The repo contains a C++ load balancing algorithm that computes a rectilinear decomposition of a global domain into a number of subdomains in a locally optimal manner

To build the load balancing module, cd into the Gorp directory and compile using a C++ compiler:

$ g++ Gorp.cpp GorpMain.cpp -o Gorp

Copy the Gorp executable into the same directory containing the input files and execute of form $ ./Gorp CELL.INP sc #

(Note: the CELL.INP header line must accurately specify the I and J extents of the domain as it is read by the load-balancing module).

Where # denotes the number of subdomains to decompose the problem into (i.e. how many compute cores to distribute the problem over) while 'sc' is appended to the generated LORP file as an identifier.

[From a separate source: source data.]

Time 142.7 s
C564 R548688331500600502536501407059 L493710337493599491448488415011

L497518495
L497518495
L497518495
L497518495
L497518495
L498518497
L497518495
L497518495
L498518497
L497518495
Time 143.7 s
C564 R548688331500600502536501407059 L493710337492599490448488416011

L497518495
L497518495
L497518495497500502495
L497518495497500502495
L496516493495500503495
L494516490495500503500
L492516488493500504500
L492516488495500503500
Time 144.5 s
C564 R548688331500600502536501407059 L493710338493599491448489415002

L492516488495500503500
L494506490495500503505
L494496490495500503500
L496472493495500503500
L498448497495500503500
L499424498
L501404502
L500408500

The generated files are of form LORP_sc_#_v.INP, LORP_sc_#_h.INP and LORP_sc_#_r.INP where h, v, and r denote decomposing the domain into balanced horizontal or vertical strips or into cartesian rectilinear domains respectively

Details on the parallel implementation and load balancing module are provided in:

O'Donncha, F, Ragnoli, E. and Suits, F. "Parallelisation study of a three-dimensional environmental flow model." Computers & Geosciences 64 (2014): 96-103.

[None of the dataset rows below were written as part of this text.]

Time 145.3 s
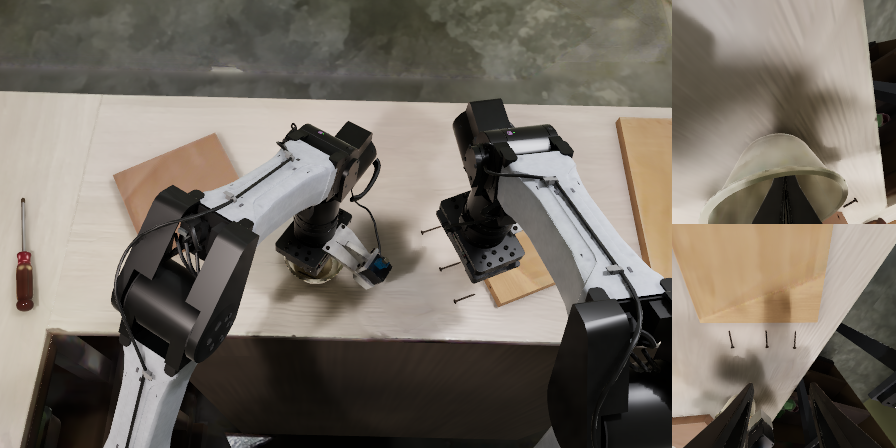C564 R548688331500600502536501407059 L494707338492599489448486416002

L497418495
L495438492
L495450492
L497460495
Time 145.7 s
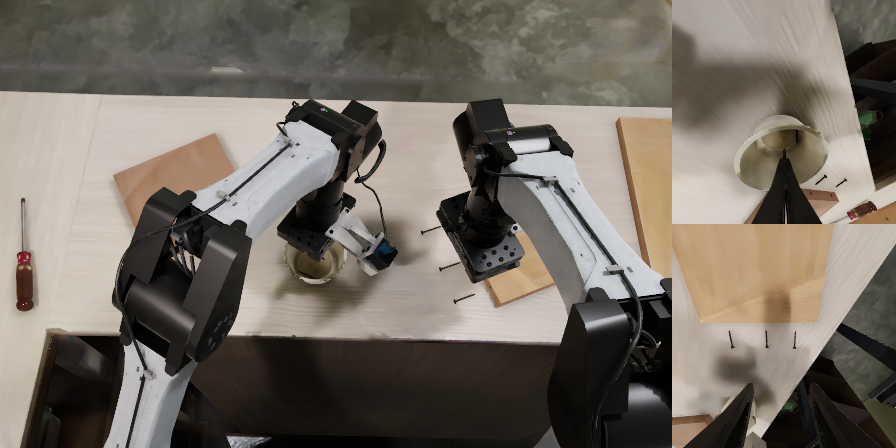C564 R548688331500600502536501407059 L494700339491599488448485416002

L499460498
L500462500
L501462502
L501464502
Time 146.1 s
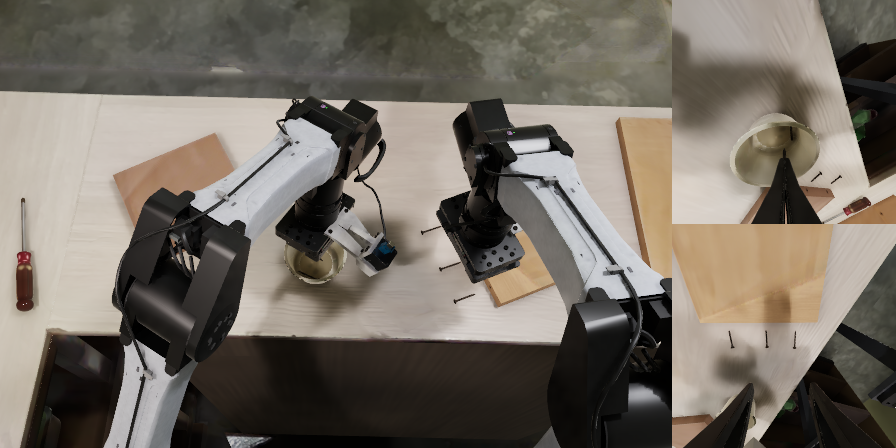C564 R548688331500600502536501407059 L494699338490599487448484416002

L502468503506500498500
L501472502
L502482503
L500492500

EFDC is a state-of-the-art hydrodynamic model that can be used to simulate aquatic systems in one, two, and three dimensions. It has evolved over the past decades to become one of the most widely used and technically defensible hydrodynamic models in the world. EFDC uses stretched or sigma vertical coordinates and Cartesian or curvilinear, orthogonal horizontal coordinates to represent the physical characteristics of a waterbody. It solves three-dimensional, vertically hydrostatic, free surface, turbulent averaged equations of motion for a variable-density fluid. Dynamically-coupled transport equations for turbulent kinetic energy, turbulent length scale, salinity and temperature are also solved. The EFDC model allows for drying and wetting in shallow areas by a mass conservation scheme.

Extensions to this version of the code include MPI parallelism described in:

O'Donncha, F, Ragnoli, E. and Suits, F. "Parallelisation study of a three-dimensional environmental flow model." Computers & Geosciences 64 (2014): 96-103.

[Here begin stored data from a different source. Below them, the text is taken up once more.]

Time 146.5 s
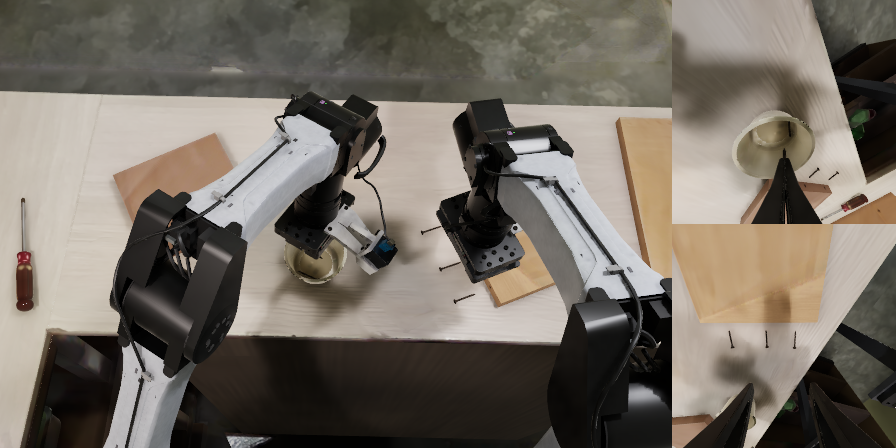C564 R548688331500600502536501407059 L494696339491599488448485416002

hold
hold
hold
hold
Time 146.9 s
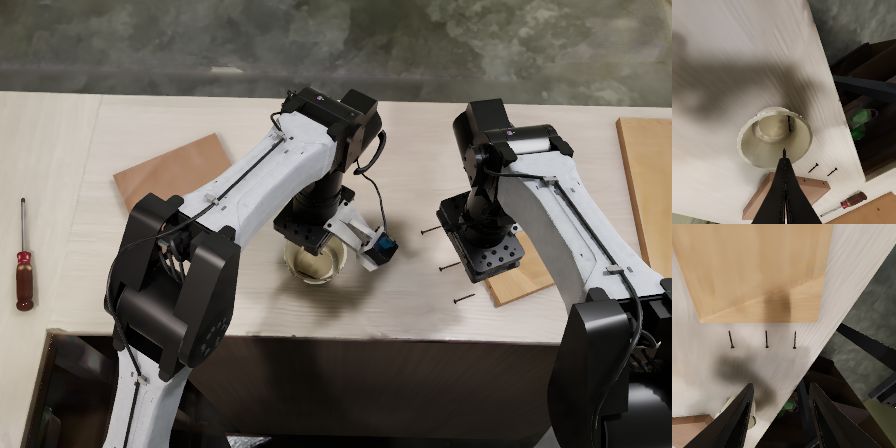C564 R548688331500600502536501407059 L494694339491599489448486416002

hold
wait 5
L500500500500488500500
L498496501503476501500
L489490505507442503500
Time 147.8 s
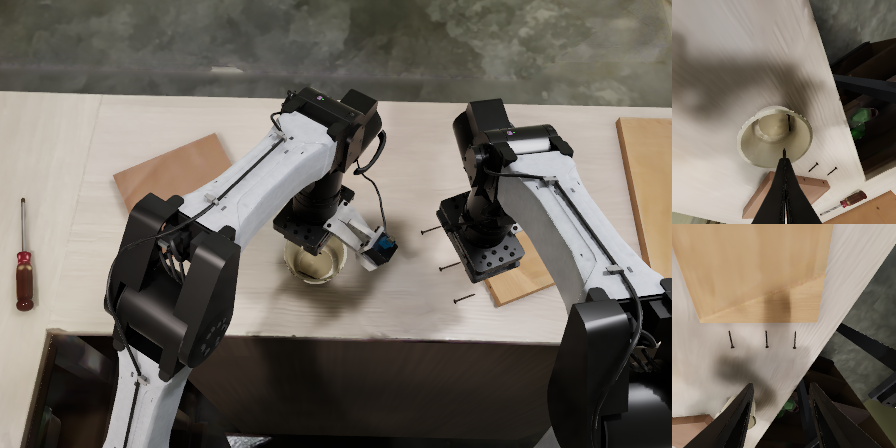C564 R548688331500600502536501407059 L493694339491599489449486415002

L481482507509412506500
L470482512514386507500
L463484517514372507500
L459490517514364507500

Inclusion of modules to represent aquaculture structures described in:

O'Donncha, F., Hartnett, M., & Plew, D. R. (2015). Parameterizing suspended canopy effects in a three-dimensional hydrodynamic model. Journal of Hydraulic Research, 53(6), 714-727.

And inclusion of modules to represent marine hydrokinetic structures described in:

O'Donncha, F., James, S. C., & Ragnoli, E. (2017). Modelling study of the effects of suspended aquaculture installations on tidal stream generation in Cobscook Bay. Renewable Energy, 102, 65-76.

To assist users in getting started with the model the repo includes a Vagrantfile that instantiates a Ubuntu machine and installs all required dependencies. To use the Vagrantfile, users must have Virtualbox and Vagrant installed

Install Virtualbox: https://www.virtualbox.org/wiki/Downloads Installing Vagrant: Download from: https://www.vagrantup.com/downloads.html

After successfully installing vagrant

Run: vagrant plugin install vagrant-vbguest

For Windows - Run: vagrant plugin install vagrant-share --plugin-version 1.1.8

To bring up a Vagrant virtual machine, type:

$ vagrant up
$ vagrant ssh

Within the vagrant VM, users can easily build the model by simply invoking:

$make

The repo contains a set of manuals describing the different components of the EFDC model. The fundamental hydrodynamic model input files and setup are described in the EFDC User manual from the EPA. Also included is a half day tutorial related to the EFDC MPI model and developing parallel model simulation presented at the IEEE Oceans 2017 conference in Anchorage. Further tutorial material related to the development of marine hydrokinetic applications is available from Zenodo.